Chris Scheuer (1952-2026) : l’élégance de la BD autrichienne…

Discret, l’auteur Chris Scheuer s’est paisiblement éteint le 12 juillet 2026, à l’âge de 73 ans. Originaire de Graz en Autriche, il était le petit-fils de l’écrivaine Grete Scheuer et le fils d’un restaurateur d’art. Malgré une visibilité parfois confidentielle, il a marqué le monde de la bande dessinée européenne de son empreinte grâce à son trait vif et élégant.

Le parcours de Chris Scheuer est celui d’un écorché vif. Après des années de vagabondage, il fait ses premières armes au début des années 1980, dans la revue culte Schwermetall : l’équivalent allemand de Métal hurlant. En 1983, son premier album (« Sheshiva ») le fait vraiment connaître des lecteurs germanophones. Très rapidement, il devient une figure centrale de la scène créative allemande, aux côtés de Matthias Schulteiss.

Dès 1984, lors du premier Comic-Salon Erlangen, dont il réalise l’affiche, il reçoit le prix Max et Moritz du meilleur artiste germanophone : une double consécration précoce et méritée.

S’il est célèbre outre-Rhin, il est également traduit en France : d’abord dans Charlie mensuel en 1984, puis dans Pilote en 1986 et 1987, (À suivre) en 1986 et 1994 ou dans L’Écho des savanes en 1989.

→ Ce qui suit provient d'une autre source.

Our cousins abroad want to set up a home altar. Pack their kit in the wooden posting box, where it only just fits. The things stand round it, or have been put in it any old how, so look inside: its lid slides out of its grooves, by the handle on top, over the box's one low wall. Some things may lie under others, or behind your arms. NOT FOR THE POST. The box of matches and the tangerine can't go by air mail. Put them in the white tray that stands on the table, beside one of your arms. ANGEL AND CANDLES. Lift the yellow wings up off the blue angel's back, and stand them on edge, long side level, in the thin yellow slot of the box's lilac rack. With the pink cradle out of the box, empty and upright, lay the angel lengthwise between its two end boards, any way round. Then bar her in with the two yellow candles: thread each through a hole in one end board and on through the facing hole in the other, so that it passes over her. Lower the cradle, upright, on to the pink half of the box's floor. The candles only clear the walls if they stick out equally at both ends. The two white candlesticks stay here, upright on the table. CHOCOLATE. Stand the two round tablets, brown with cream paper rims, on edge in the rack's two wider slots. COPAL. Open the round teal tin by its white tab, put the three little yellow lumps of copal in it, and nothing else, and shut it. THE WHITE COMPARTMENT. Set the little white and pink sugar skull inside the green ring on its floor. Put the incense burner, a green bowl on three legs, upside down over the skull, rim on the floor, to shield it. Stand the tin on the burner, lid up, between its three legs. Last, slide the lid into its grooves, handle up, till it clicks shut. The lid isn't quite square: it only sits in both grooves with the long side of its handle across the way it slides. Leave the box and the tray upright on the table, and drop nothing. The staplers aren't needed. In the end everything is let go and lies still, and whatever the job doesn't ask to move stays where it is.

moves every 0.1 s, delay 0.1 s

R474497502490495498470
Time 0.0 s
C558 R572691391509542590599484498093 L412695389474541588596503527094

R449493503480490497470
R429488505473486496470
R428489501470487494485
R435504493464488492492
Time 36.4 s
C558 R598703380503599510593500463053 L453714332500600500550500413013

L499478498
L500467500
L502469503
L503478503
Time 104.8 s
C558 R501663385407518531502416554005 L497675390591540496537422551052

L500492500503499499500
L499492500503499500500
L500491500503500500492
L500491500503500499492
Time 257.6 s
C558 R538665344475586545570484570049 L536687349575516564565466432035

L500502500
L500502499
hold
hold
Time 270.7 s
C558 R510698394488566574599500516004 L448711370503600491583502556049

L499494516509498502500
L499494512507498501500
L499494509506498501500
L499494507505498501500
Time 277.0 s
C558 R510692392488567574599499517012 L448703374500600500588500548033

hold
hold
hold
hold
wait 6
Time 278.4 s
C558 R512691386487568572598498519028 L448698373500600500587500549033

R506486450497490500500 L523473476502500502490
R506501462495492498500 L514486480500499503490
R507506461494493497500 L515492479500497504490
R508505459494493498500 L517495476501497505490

On se souvient de son dessin précis et atmosphérique, proche des illustrations de mode au crayon gras, capable de rendre aussi bien les décors réalistes que les univers oniriques dans les albums « Comme un parfum de Guerlain » aux éditions Magic Strip (1986) — sur un scénario de Wolfgang Mendl — ou de « Marie Jade » (1988) — avec Rodolphe pour les textes — chez Vents d’Ouest : compilation des récits complets proposés dans Charlie mensuel et Pilote.

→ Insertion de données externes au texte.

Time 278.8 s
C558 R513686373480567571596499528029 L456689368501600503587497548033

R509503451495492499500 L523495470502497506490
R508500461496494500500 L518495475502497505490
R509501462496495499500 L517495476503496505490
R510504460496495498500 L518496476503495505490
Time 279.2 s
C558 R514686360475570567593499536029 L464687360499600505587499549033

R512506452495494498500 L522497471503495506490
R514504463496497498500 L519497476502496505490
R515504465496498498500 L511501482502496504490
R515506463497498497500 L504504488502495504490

Pourtant, après avoir publié l’album « Sir Ballantime » aux éditions Carlsen (en 1990), cet artiste installé à Hambourg s’éloigne de la bande dessinée, durant deux décennies, pour œuvrer dans la publicité et réaliser de nombreux story-boards. La grande lisibilité de son trait et un sens aigu de la mise en scène cinématographique y font merveille, car il sait guider l’œil du metteur en scène avec efficacité : privilégiant la clarté narrative, même dans des compositions complexes.

Après une longue période de relative discrétion dans le monde de l’édition, Chris Scheuer fait un retour remarqué en 2019 : avec la trilogie « Reiche Ernte » (« Riche Moisson ») chez Panini. Ces adaptations glaçantes de nouvelles d’horreur de Matthias Bauer démontrent, une nouvelle fois, la puissance de son graphisme : son dessin installant une ambiance, souvent lourde ou mystérieuse, propice aux récits d’anticipation ou d’horreur, grâce à une forte maîtrise des contrastes et des jeux d’ombre bien à lui.

Le point culminant de cette renaissance a lieu en juin 2025, un an avant son décès, lorsque le Comicfestival Munich lui dédie une grande exposition, accompagnée du prix honorifique PENG ! pour l’ensemble de sa carrière, en évoquant toujours une forme d’élégance dans le traitement des sujets sombres. Il travaille jusqu’à la fin sur son autobiographie, publiée par les éditions Aleph à l’initiative d’Achim Schnurrer (son éditeur germanique chez Schwermetall), où il revient sur sa jeunesse mouvementée.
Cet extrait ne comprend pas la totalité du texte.